Edward Gross in his book, "Miracles, Demons, and Spiritual Warfare," sees the 
deadliness of this trend in the Church.  He writes,

    The age of models has come.  A model takes the place of a law.  
    Models are human perceptions of truth, they are tentative and thus 
    subject to change as new data becomes available.  These models are 
    open and constantly tested.  No scientist dares claim any longer 
    that one model is the way to explain all known phenomena for fear 
    that some newly discovered data will prove that scientist to be a 
    precipitant old fool.  The world of science has progressed from 
    the old approach, Closed Systems to a new approach, Open Systems.  
    And there are all kinds of new models.  If the Bible is a Closed 
    System of truth, with no new revelation being given through 
    inspired Prophets or Apostles, then the model approach is an 
    erroneous and dangerous tool in hermeneutics.  There should be no 
    confusion in this area, the orthodox teaching of Christianity has 
    always affirmed that God's special saving revelation to mankind is 
    restricted to the teaching of Scriptures.  That is the issue.  If 
    the Bible is complete, then it represents a Closed System of 
    truth.  If it entails a fixed and absolute standard of truth, then 
    the teaching of Scripture must be ascertained and dogmatically 
    asserted.  If God is still granting new revelation, then the truth 
    of God is still being progressively revealed; and if this were the 
    case, our duty would to be to faithfully listen to today's 
    Prophets as they unraveled God's truth and new and clearer 
    representations than we find in Scripture.

Well, he says, "I don't believe that."  "I don't believe that the Bible is an 
opened system, but a closed one."  Scripture is a closed system of truth, 
completely sufficient and not to be added to.  Revelation 22:18-19, the last 
chapter in the Bible says, "If you add to it, God will add to you the plagues 
that are written in it."  And yet we have all these supposed revelations.  
What are they?  Imagination?  Fabrication?  Demonization?  But not divine 
revelation.  Now in understanding this issue we need to face some questions.  

Question number one, "What does inspiration mean?  When we say that the Bible 
is inspired, what do we mean?  What are we talking about?"  Our word inspired 
comes from a Latin root that means to "breath in, to inspire."  
Unfortunately, that doesn't convey the true meaning of the Greek term used in 
Scripture.  Actually the concept of "breathing in" is not found in 2 Timothy 
3:16, where it says, "All Scripture is inspired by God."  It's not the word 
for breathing in.  That translation has unfortunately mislead some folks, and 
they have assumed that men wrote a lot of words and God breathed into them 
some kind of power; some kind of divine life--that's not it.  When it says, 
"All Scripture is inspired," the word "inspire" is theopneustos (GR.).  It is 
actually a word that said "God-breathed."  It is God breathing it out, not 
God breathing into it.  Literally the verse says, "All Scripture is God-
breathed."  It is the breath of God, not the words of men into which God 
puffed some divine life.  It is God's breath.  It is God speaking.  

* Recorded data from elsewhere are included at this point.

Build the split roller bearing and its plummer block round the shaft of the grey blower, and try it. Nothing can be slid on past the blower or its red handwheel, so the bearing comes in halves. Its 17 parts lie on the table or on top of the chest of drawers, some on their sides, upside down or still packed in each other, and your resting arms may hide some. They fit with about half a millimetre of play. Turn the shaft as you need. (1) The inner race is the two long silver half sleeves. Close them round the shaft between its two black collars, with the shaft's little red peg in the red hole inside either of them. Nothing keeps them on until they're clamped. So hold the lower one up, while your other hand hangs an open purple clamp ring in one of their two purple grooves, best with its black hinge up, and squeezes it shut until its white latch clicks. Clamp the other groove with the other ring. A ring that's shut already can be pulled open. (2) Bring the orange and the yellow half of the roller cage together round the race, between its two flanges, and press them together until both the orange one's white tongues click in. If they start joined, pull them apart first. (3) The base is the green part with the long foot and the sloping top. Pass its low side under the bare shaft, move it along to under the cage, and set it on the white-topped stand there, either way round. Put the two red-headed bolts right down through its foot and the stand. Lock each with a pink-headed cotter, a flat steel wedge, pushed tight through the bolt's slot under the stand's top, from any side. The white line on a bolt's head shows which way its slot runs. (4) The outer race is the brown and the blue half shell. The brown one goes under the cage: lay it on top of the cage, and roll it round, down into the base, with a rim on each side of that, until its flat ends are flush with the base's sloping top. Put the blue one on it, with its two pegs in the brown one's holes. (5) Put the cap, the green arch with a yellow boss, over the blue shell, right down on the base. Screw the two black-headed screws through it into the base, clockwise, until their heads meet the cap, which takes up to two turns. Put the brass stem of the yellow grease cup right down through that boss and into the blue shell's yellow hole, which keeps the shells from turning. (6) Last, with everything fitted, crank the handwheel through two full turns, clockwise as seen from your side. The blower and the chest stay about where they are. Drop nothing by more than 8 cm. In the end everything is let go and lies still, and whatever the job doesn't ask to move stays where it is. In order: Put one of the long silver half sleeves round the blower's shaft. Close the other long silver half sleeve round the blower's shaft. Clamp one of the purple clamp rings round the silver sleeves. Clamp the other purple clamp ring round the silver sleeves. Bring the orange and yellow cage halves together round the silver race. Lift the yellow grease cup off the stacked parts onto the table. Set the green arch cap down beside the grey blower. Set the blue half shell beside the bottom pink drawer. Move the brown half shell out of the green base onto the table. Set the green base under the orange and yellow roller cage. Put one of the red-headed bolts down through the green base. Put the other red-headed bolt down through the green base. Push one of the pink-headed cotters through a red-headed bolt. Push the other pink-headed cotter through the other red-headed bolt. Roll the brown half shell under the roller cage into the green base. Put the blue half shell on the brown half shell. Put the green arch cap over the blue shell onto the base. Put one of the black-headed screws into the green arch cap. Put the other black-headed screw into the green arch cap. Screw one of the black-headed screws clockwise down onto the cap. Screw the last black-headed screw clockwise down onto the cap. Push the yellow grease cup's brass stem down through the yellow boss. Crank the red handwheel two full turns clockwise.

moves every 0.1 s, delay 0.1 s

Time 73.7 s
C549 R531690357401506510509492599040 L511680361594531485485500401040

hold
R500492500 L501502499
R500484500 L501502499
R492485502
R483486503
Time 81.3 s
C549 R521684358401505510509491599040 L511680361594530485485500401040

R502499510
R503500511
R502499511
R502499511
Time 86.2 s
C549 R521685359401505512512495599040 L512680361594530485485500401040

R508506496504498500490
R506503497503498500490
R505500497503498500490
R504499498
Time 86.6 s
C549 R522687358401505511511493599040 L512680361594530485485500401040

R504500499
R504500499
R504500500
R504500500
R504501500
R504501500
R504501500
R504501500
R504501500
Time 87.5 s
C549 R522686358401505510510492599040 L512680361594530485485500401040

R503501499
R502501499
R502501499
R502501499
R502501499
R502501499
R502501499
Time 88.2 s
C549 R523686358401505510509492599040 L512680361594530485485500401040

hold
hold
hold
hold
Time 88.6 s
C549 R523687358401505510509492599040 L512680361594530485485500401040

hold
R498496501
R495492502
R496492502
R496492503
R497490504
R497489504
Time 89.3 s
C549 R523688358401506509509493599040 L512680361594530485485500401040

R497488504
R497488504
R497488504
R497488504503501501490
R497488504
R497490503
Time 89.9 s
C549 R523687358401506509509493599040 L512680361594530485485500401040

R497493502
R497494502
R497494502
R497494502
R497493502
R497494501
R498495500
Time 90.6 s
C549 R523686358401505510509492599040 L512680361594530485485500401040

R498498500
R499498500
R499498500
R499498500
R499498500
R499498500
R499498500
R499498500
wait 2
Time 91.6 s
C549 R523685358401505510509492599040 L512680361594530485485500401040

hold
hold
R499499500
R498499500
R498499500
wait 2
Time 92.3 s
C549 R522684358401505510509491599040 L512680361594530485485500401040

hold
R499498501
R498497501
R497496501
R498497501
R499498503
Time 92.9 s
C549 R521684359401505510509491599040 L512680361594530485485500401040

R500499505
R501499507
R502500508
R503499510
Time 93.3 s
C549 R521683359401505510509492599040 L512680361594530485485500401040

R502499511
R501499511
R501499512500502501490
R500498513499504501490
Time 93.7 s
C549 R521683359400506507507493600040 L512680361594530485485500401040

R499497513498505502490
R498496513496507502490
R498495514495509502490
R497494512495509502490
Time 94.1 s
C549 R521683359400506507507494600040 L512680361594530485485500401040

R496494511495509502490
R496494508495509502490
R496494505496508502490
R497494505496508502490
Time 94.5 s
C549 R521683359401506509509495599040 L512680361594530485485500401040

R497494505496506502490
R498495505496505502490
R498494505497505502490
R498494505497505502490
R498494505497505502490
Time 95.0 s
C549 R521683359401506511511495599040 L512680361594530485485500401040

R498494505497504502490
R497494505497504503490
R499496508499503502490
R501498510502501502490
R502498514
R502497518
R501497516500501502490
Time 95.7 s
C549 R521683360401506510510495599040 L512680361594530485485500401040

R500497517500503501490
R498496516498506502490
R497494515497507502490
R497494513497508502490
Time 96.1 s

Inspiration does not mean that the Bible has somehow been blown on by God and 
given some supernatural quality.  It means that the words of the Bible are 
the words of God Himself, out of his own mouth.  Every word of Scripture 
breathed out by God.  That's why at the Burning Bush God said to Moses, "Go 
and I will be with thy mouth and teach thee what thou shalt say" (Exodus 
4:12).  And Jeremiah, the weeping prophet of Judah, received this charge from 
God, chapter 1, "Whatsoever I command thee, thou shalt speak.  Behold I have 
put my words in your mouth."  And God said to Ezekiel in chapter 3, "Son of 
man, go get thee unto the house of Israel.  All My words that I shall speak 
unto thee, receive in thine heart and hear with thine ears and go and speak 
them."

And so then, we have in the Bible the words out of the mouth of God.  2 Peter 
1:21, that very important text says, "No prophecy," that is, "No revelation 
was ever made by an act of human will, but men moved by the Holy Spirit spoke 
from God."  The word "moved" means "carried along."  They were carried along  
by the Holy Spirit.  Theologian Thomas Thomas, recalls that as a boy he would 
play in the little streams that ran down the mountainside near his home.  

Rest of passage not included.